As Kenya’s most important waterway develops, some fear the Tana Delta will be forgotten.
Every morning, Suleiman Abdi takes a few dozen of his family’s cattle from his village on the Tana River Delta, on Kenya’s east coast, to graze and drink in the precious mangrove forests five miles away. His family has been following this routine for generations. But Abdi fears that this tradition may soon come to an end.
The 620-mile long Tana River is Kenya’s most important waterway. Including tributaries, it provides approximately half of the country’s electricity and 80 percent of the capital’s water. Yet as hydroelectric dams, massive irrigation schemes and pipelines to Nairobi are being deployed upstream, local and international non-governmental organizations are worried they are straining resources in the Tana Delta, a region that has been particularly affected by the severe drought for the last two years.

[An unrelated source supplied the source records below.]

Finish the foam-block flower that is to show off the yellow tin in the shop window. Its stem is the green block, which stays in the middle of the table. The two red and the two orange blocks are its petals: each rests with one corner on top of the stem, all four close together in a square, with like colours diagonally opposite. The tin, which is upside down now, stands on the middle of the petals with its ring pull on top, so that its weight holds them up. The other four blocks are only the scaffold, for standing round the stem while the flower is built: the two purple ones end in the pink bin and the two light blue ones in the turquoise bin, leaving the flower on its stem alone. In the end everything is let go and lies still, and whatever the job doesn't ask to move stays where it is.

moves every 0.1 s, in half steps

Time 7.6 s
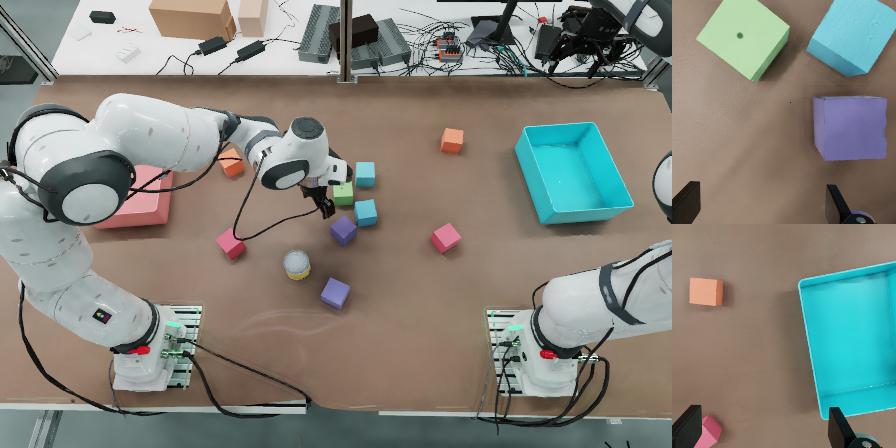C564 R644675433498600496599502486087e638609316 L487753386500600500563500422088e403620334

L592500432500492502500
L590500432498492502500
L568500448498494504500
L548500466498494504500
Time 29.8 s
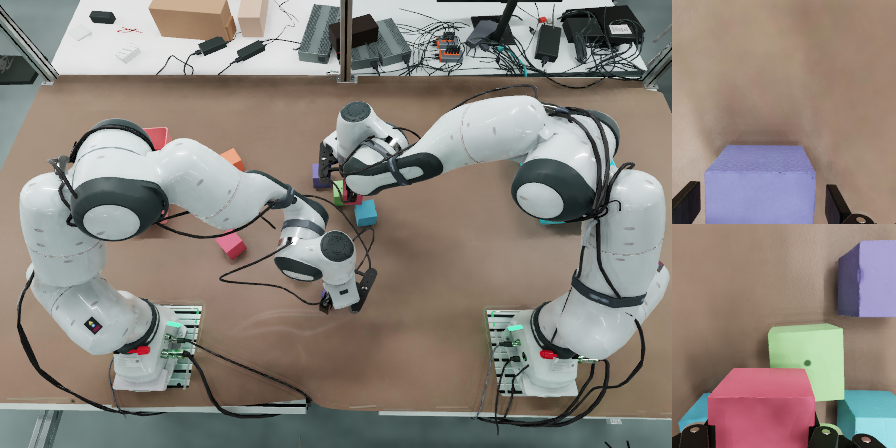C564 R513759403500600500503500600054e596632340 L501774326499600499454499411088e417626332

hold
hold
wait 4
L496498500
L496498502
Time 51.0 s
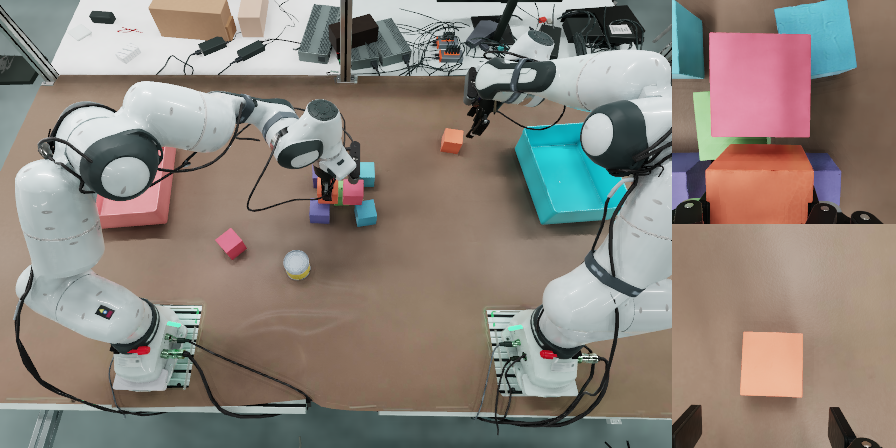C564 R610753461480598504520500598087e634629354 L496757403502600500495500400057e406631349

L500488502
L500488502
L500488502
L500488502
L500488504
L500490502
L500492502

“Those developing the river don’t care about us in the delta,” says Awadh Mubarak, chairman of the Kipini Community Conservation Management Forum, which manages and protects the mangrove forests along the delta and is supported by Wetlands International. “We didn’t find out about the new dam and irrigation scheme until they were already under way.”
The dam and irrigation scheme Mubarak is referring to looms large in the delta. The government is already moving ahead with plans for the country’s biggest dam to date, called the High Grand Falls Dam, as well as a scheme to irrigate a million acres along the banks of the Tana. These new developments, which are scheduled to be completed by 2023, could reduce water levels downstream by about a third says Julie Mulonga, program manager of Wetlands International in Kenya. According to Mulonga, “the delta communities will suffer the most” from upstream developments.
Robinson Gaita, director of irrigation and water storage at Kenya’s Ministry of Water and Irrigation, says the new dam will benefit not just upstream populations, but those in the delta as well. According to him, the dam will serve to control water flow to the delta, which can be released during times of drought. It remains to be seen whether water released from the dam will indeed be used for the delta population or major irrigation projects further upstream, but the consequences could be disastrous.
In previous years, drought and lack of resources in the delta sparked clashes between pastoralist and farming tribes. In 2013, more than 100 people were killed and thousands displaced when violence broke out.
Fear of renewed conflict is growing. With elections scheduled for August of this year and no end to the drought in sight, there could be trouble on the horizon, says Mohammed Nasser, a farmer from a riverside village called Kau. Nasser’s village was burned down in 2013 during the tribal clashes, and three people were killed. “We are scared it will happen again,” he says.
The ruins of homes that were destroyed in the clashes still stand in town, with their original occupants living next door. Small-scale banana and rice plantations surround the village, but harvests are down because of the drought. Women hike around the village’s outskirts, hunting for birds using makeshift traps.
Just a few miles away is Abdi’s village. Abdi believes that herding cattle may not be sufficient to make ends meet anymore. He is applying for a university in the nearby town of Malindi to become a doctor. For now, he has the tremendous task of keeping his cows alive long enough to see the rains.